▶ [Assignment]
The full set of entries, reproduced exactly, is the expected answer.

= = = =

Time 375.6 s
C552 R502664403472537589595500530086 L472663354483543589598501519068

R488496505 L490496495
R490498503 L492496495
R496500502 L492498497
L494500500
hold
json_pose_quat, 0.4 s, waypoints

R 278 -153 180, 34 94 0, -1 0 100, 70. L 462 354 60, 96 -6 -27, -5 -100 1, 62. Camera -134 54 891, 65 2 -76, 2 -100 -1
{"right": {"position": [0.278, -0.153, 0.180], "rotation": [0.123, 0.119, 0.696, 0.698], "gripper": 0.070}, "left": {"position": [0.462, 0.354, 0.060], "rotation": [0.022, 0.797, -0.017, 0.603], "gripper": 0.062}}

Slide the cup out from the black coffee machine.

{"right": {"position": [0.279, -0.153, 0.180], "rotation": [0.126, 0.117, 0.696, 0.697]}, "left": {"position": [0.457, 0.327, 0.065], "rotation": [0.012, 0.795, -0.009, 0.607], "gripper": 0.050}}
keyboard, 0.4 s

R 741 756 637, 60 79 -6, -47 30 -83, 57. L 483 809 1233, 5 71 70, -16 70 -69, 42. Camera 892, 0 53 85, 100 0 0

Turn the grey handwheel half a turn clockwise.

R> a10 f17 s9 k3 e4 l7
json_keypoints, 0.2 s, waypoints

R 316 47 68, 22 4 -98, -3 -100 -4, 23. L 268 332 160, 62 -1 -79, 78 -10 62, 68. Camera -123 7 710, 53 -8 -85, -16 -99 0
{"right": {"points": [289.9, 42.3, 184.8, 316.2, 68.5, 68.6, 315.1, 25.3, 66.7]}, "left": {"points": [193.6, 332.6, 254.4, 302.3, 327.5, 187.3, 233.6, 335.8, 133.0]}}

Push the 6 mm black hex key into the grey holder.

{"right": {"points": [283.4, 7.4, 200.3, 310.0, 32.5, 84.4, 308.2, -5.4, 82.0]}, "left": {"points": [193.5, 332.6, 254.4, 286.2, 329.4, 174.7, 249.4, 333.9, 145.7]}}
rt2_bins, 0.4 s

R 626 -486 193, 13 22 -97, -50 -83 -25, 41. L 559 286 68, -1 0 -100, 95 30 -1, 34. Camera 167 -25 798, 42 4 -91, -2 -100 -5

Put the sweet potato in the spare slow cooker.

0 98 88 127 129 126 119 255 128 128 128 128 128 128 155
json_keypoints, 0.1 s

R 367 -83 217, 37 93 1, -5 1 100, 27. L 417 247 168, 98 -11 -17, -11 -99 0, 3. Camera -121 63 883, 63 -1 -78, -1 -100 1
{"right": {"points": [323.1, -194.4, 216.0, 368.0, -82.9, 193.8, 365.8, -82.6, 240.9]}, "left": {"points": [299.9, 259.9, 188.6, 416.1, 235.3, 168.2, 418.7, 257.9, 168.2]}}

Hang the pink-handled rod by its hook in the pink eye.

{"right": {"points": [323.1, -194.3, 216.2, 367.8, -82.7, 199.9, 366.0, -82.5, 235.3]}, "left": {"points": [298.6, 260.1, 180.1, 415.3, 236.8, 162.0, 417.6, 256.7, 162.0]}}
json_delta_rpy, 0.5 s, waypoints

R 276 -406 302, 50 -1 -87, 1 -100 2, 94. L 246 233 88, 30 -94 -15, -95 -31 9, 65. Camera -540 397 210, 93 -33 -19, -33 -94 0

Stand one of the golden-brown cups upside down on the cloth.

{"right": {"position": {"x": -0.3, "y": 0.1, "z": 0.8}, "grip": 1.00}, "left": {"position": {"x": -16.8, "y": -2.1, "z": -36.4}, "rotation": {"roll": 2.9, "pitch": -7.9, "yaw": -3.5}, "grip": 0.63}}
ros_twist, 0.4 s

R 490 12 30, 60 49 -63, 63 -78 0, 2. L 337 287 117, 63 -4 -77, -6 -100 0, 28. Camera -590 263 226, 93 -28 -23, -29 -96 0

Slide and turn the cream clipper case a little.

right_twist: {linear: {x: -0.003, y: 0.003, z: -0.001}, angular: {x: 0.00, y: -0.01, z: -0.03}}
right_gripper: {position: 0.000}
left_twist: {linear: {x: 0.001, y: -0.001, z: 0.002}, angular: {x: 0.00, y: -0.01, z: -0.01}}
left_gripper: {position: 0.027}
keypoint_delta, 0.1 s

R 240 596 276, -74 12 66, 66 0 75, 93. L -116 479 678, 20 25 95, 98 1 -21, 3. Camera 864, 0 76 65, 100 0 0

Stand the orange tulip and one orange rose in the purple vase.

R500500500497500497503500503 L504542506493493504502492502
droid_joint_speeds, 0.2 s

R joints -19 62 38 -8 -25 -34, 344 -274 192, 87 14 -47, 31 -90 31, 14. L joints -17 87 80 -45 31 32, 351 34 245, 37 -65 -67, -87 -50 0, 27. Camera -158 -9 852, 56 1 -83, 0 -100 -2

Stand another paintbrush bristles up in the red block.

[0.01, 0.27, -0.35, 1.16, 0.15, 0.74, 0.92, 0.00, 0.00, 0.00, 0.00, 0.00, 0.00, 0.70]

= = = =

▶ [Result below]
Time 375.6 s
C552 R502664403472537589595500530086 L472663354483543589598501519068

R488496505 L490496495
R490498503 L492496495
R496500502 L492498497
L494500500
hold
json_pose_quat, 0.4 s, waypoints

R 278 -153 180, 34 94 0, -1 0 100, 70. L 462 354 60, 96 -6 -27, -5 -100 1, 62. Camera -134 54 891, 65 2 -76, 2 -100 -1
{"right": {"position": [0.278, -0.153, 0.180], "rotation": [0.123, 0.119, 0.696, 0.698], "gripper": 0.070}, "left": {"position": [0.462, 0.354, 0.060], "rotation": [0.022, 0.797, -0.017, 0.603], "gripper": 0.062}}

Slide the cup out from the black coffee machine.

{"right": {"position": [0.279, -0.153, 0.180], "rotation": [0.126, 0.117, 0.696, 0.697]}, "left": {"position": [0.457, 0.327, 0.065], "rotation": [0.012, 0.795, -0.009, 0.607], "gripper": 0.050}}
keyboard, 0.4 s

R 741 756 637, 60 79 -6, -47 30 -83, 57. L 483 809 1233, 5 71 70, -16 70 -69, 42. Camera 892, 0 53 85, 100 0 0

Turn the grey handwheel half a turn clockwise.

R> a10 f17 s9 k3 e4 l7
json_keypoints, 0.2 s, waypoints

R 316 47 68, 22 4 -98, -3 -100 -4, 23. L 268 332 160, 62 -1 -79, 78 -10 62, 68. Camera -123 7 710, 53 -8 -85, -16 -99 0
{"right": {"points": [289.9, 42.3, 184.8, 316.2, 68.5, 68.6, 315.1, 25.3, 66.7]}, "left": {"points": [193.6, 332.6, 254.4, 302.3, 327.5, 187.3, 233.6, 335.8, 133.0]}}

Push the 6 mm black hex key into the grey holder.

{"right": {"points": [283.4, 7.4, 200.3, 310.0, 32.5, 84.4, 308.2, -5.4, 82.0]}, "left": {"points": [193.5, 332.6, 254.4, 286.2, 329.4, 174.7, 249.4, 333.9, 145.7]}}
rt2_bins, 0.4 s

R 626 -486 193, 13 22 -97, -50 -83 -25, 41. L 559 286 68, -1 0 -100, 95 30 -1, 34. Camera 167 -25 798, 42 4 -91, -2 -100 -5

Put the sweet potato in the spare slow cooker.

0 98 88 127 129 126 119 255 128 128 128 128 128 128 155
json_keypoints, 0.1 s

R 367 -83 217, 37 93 1, -5 1 100, 27. L 417 247 168, 98 -11 -17, -11 -99 0, 3. Camera -121 63 883, 63 -1 -78, -1 -100 1
{"right": {"points": [323.1, -194.4, 216.0, 368.0, -82.9, 193.8, 365.8, -82.6, 240.9]}, "left": {"points": [299.9, 259.9, 188.6, 416.1, 235.3, 168.2, 418.7, 257.9, 168.2]}}

Hang the pink-handled rod by its hook in the pink eye.

{"right": {"points": [323.1, -194.3, 216.2, 367.8, -82.7, 199.9, 366.0, -82.5, 235.3]}, "left": {"points": [298.6, 260.1, 180.1, 415.3, 236.8, 162.0, 417.6, 256.7, 162.0]}}
json_delta_rpy, 0.5 s, waypoints

R 276 -406 302, 50 -1 -87, 1 -100 2, 94. L 246 233 88, 30 -94 -15, -95 -31 9, 65. Camera -540 397 210, 93 -33 -19, -33 -94 0

Stand one of the golden-brown cups upside down on the cloth.

{"right": {"position": {"x": -0.3, "y": 0.1, "z": 0.8}, "grip": 1.00}, "left": {"position": {"x": -16.8, "y": -2.1, "z": -36.4}, "rotation": {"roll": 2.9, "pitch": -7.9, "yaw": -3.5}, "grip": 0.63}}
ros_twist, 0.4 s

R 490 12 30, 60 49 -63, 63 -78 0, 2. L 337 287 117, 63 -4 -77, -6 -100 0, 28. Camera -590 263 226, 93 -28 -23, -29 -96 0

Slide and turn the cream clipper case a little.

right_twist: {linear: {x: -0.003, y: 0.003, z: -0.001}, angular: {x: 0.00, y: -0.01, z: -0.03}}
right_gripper: {position: 0.000}
left_twist: {linear: {x: 0.001, y: -0.001, z: 0.002}, angular: {x: 0.00, y: -0.01, z: -0.01}}
left_gripper: {position: 0.027}
keypoint_delta, 0.1 s

R 240 596 276, -74 12 66, 66 0 75, 93. L -116 479 678, 20 25 95, 98 1 -21, 3. Camera 864, 0 76 65, 100 0 0

Stand the orange tulip and one orange rose in the purple vase.

R500500500497500497503500503 L504542506493493504502492502
droid_joint_speeds, 0.2 s

R joints -19 62 38 -8 -25 -34, 344 -274 192, 87 14 -47, 31 -90 31, 14. L joints -17 87 80 -45 31 32, 351 34 245, 37 -65 -67, -87 -50 0, 27. Camera -158 -9 852, 56 1 -83, 0 -100 -2

Stand another paintbrush bristles up in the red block.

[0.01, 0.27, -0.35, 1.16, 0.15, 0.74, 0.92, 0.00, 0.00, 0.00, 0.00, 0.00, 0.00, 0.70]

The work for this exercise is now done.